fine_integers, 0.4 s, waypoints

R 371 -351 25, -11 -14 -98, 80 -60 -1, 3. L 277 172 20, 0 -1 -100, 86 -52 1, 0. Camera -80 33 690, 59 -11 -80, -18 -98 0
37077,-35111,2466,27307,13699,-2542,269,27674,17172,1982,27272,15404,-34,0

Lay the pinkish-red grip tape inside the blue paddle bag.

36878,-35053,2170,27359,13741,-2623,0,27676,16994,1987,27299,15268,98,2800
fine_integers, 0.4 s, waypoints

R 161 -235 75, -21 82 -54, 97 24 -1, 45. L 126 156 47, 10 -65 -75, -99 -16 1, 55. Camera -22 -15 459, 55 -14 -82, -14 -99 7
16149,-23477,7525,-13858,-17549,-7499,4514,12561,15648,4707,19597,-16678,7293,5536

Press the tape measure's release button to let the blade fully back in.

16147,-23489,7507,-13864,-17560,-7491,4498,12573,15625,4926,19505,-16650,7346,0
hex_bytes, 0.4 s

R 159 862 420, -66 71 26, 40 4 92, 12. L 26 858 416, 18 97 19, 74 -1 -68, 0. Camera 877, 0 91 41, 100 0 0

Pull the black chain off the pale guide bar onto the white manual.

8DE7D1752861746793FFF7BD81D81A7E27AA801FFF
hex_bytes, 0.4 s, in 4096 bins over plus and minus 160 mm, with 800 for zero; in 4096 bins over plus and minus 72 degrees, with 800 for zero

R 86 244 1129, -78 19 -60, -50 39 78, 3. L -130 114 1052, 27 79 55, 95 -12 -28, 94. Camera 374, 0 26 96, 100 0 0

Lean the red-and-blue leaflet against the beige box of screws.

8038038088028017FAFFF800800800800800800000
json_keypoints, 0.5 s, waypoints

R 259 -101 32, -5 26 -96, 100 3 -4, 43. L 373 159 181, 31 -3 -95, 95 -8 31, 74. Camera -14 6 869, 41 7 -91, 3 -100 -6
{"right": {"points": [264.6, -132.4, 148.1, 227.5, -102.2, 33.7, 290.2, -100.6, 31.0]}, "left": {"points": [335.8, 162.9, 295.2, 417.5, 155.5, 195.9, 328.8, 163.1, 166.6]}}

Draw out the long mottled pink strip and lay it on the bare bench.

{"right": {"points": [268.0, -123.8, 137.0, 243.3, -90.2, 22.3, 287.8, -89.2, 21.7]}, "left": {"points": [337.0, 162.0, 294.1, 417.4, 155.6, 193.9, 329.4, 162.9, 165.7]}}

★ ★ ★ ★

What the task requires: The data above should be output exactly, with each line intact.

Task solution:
fine_integers, 0.4 s, waypoints

R 371 -351 25, -11 -14 -98, 80 -60 -1, 3. L 277 172 20, 0 -1 -100, 86 -52 1, 0. Camera -80 33 690, 59 -11 -80, -18 -98 0
37077,-35111,2466,27307,13699,-2542,269,27674,17172,1982,27272,15404,-34,0

Lay the pinkish-red grip tape inside the blue paddle bag.

36878,-35053,2170,27359,13741,-2623,0,27676,16994,1987,27299,15268,98,2800
fine_integers, 0.4 s, waypoints

R 161 -235 75, -21 82 -54, 97 24 -1, 45. L 126 156 47, 10 -65 -75, -99 -16 1, 55. Camera -22 -15 459, 55 -14 -82, -14 -99 7
16149,-23477,7525,-13858,-17549,-7499,4514,12561,15648,4707,19597,-16678,7293,5536

Press the tape measure's release button to let the blade fully back in.

16147,-23489,7507,-13864,-17560,-7491,4498,12573,15625,4926,19505,-16650,7346,0
hex_bytes, 0.4 s

R 159 862 420, -66 71 26, 40 4 92, 12. L 26 858 416, 18 97 19, 74 -1 -68, 0. Camera 877, 0 91 41, 100 0 0

Pull the black chain off the pale guide bar onto the white manual.

8DE7D1752861746793FFF7BD81D81A7E27AA801FFF
hex_bytes, 0.4 s, in 4096 bins over plus and minus 160 mm, with 800 for zero; in 4096 bins over plus and minus 72 degrees, with 800 for zero

R 86 244 1129, -78 19 -60, -50 39 78, 3. L -130 114 1052, 27 79 55, 95 -12 -28, 94. Camera 374, 0 26 96, 100 0 0

Lean the red-and-blue leaflet against the beige box of screws.

8038038088028017FAFFF800800800800800800000
json_keypoints, 0.5 s, waypoints

R 259 -101 32, -5 26 -96, 100 3 -4, 43. L 373 159 181, 31 -3 -95, 95 -8 31, 74. Camera -14 6 869, 41 7 -91, 3 -100 -6
{"right": {"points": [264.6, -132.4, 148.1, 227.5, -102.2, 33.7, 290.2, -100.6, 31.0]}, "left": {"points": [335.8, 162.9, 295.2, 417.5, 155.5, 195.9, 328.8, 163.1, 166.6]}}

Draw out the long mottled pink strip and lay it on the bare bench.

{"right": {"points": [268.0, -123.8, 137.0, 243.3, -90.2, 22.3, 287.8, -89.2, 21.7]}, "left": {"points": [337.0, 162.0, 294.1, 417.4, 155.6, 193.9, 329.4, 162.9, 165.7]}}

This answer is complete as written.